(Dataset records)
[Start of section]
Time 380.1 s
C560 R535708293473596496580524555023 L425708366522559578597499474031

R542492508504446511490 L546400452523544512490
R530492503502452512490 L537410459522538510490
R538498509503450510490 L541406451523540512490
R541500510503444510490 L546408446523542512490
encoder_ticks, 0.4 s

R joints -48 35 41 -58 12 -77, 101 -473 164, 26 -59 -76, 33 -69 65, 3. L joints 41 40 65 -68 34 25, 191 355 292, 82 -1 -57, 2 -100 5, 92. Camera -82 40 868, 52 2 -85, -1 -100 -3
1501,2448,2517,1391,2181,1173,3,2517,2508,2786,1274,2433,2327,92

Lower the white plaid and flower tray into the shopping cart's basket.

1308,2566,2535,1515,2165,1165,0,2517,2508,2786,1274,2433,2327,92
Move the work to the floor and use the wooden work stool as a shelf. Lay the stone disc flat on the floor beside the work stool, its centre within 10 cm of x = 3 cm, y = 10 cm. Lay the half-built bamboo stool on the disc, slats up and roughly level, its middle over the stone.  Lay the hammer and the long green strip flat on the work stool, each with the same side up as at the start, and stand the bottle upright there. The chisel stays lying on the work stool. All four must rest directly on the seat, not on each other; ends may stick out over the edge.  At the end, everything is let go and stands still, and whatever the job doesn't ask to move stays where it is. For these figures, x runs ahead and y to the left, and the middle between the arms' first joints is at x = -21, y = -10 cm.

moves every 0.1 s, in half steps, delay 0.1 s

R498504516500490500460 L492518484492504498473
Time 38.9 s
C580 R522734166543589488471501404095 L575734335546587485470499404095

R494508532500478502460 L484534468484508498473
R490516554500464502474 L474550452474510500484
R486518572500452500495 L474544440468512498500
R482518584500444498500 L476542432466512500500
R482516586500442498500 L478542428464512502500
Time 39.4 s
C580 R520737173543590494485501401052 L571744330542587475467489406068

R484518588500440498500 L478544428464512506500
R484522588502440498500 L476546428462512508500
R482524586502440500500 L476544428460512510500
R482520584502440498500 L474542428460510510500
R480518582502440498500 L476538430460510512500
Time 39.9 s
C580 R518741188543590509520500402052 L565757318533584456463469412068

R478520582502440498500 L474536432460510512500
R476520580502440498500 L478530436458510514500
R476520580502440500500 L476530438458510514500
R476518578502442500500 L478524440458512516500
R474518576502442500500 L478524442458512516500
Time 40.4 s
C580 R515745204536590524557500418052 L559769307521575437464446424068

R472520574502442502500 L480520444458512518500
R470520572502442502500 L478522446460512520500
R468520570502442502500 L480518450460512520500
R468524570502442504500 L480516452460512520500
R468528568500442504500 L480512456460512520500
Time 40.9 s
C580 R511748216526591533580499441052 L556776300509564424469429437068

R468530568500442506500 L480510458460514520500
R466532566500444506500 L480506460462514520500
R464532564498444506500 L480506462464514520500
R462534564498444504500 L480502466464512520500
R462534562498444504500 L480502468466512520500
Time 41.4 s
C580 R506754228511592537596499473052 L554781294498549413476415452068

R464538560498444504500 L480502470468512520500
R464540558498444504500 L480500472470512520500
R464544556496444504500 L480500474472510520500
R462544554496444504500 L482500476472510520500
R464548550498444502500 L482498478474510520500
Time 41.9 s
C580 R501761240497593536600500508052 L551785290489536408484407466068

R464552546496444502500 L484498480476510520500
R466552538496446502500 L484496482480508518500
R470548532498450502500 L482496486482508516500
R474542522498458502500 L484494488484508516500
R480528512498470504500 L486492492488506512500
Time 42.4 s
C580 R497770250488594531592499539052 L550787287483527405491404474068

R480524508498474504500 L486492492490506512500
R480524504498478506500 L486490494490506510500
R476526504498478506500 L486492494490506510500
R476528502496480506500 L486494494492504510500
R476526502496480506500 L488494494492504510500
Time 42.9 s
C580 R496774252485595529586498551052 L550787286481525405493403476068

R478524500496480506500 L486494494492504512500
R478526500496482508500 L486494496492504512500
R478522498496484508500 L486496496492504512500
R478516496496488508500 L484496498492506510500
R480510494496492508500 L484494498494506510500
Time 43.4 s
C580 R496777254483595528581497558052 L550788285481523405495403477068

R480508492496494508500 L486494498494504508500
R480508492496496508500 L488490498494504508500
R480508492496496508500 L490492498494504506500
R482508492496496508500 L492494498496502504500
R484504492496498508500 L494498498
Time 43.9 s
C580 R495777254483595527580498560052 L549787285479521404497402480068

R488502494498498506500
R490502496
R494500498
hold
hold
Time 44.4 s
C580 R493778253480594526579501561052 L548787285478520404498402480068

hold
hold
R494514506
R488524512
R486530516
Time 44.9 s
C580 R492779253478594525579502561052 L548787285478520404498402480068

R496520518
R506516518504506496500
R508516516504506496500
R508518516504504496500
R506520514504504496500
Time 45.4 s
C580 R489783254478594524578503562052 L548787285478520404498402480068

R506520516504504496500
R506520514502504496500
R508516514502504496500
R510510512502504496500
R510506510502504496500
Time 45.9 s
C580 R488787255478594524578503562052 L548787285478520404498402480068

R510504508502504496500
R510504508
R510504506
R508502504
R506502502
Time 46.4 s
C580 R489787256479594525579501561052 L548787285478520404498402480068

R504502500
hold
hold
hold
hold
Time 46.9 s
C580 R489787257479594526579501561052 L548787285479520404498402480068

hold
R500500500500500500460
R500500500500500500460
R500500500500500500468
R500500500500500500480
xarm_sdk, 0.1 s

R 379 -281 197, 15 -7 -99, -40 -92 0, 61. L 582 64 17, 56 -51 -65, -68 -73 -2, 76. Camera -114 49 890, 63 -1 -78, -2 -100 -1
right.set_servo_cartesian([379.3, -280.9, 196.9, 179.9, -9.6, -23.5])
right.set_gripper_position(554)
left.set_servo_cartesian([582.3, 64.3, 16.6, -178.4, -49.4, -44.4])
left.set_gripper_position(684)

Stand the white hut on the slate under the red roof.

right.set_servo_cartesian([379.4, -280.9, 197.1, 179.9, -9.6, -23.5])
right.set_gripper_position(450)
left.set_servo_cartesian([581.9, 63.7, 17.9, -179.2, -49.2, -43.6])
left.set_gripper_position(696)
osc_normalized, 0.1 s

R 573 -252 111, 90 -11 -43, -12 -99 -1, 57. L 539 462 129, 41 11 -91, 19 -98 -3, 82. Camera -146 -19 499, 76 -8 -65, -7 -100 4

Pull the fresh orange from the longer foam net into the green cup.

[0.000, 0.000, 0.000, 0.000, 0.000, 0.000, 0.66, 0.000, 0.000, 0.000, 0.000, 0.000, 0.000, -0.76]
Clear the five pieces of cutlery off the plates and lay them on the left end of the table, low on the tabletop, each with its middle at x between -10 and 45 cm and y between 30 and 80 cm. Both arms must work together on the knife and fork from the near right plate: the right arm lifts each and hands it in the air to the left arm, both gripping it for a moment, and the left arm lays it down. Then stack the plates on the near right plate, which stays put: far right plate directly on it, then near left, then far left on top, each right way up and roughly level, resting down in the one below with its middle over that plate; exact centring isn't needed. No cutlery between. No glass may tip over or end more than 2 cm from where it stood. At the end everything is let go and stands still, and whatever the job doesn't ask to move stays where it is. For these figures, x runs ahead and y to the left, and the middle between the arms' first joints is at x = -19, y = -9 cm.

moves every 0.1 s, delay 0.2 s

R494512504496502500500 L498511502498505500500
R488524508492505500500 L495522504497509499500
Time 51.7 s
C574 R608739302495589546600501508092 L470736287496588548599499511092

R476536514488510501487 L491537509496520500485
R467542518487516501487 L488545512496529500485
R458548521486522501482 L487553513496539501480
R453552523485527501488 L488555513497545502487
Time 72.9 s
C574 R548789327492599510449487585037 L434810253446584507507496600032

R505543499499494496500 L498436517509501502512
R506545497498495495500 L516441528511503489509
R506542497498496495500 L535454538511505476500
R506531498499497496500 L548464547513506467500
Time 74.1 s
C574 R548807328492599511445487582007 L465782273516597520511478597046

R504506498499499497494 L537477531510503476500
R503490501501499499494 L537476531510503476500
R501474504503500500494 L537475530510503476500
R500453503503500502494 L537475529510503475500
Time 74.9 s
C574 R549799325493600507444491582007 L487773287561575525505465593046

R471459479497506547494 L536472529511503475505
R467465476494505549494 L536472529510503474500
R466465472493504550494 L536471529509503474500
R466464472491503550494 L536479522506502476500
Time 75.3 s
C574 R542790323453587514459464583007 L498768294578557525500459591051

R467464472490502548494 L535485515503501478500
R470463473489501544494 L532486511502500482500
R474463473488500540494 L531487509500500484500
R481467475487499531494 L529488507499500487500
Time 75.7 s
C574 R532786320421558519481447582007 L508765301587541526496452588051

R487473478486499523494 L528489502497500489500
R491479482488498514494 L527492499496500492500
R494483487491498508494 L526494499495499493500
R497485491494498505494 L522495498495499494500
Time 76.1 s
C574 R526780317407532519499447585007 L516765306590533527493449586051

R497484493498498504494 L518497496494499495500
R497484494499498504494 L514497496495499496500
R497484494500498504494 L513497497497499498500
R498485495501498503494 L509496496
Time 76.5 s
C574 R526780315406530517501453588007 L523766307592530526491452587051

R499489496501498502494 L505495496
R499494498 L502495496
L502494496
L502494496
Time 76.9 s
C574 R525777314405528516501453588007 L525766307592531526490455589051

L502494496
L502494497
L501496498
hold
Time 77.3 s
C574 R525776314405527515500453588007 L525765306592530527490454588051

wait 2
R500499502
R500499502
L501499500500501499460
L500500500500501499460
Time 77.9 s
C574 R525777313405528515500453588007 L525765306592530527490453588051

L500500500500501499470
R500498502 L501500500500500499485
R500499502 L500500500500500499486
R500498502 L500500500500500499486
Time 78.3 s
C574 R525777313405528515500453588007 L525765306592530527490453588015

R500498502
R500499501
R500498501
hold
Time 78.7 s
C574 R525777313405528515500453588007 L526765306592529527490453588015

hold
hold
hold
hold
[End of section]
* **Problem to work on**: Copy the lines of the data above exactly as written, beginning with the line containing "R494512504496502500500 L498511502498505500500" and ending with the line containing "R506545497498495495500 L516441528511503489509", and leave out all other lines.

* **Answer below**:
R494512504496502500500 L498511502498505500500
R488524508492505500500 L495522504497509499500
Time 51.7 s
C574 R608739302495589546600501508092 L470736287496588548599499511092

R476536514488510501487 L491537509496520500485
R467542518487516501487 L488545512496529500485
R458548521486522501482 L487553513496539501480
R453552523485527501488 L488555513497545502487
Time 72.9 s
C574 R548789327492599510449487585037 L434810253446584507507496600032

R505543499499494496500 L498436517509501502512
R506545497498495495500 L516441528511503489509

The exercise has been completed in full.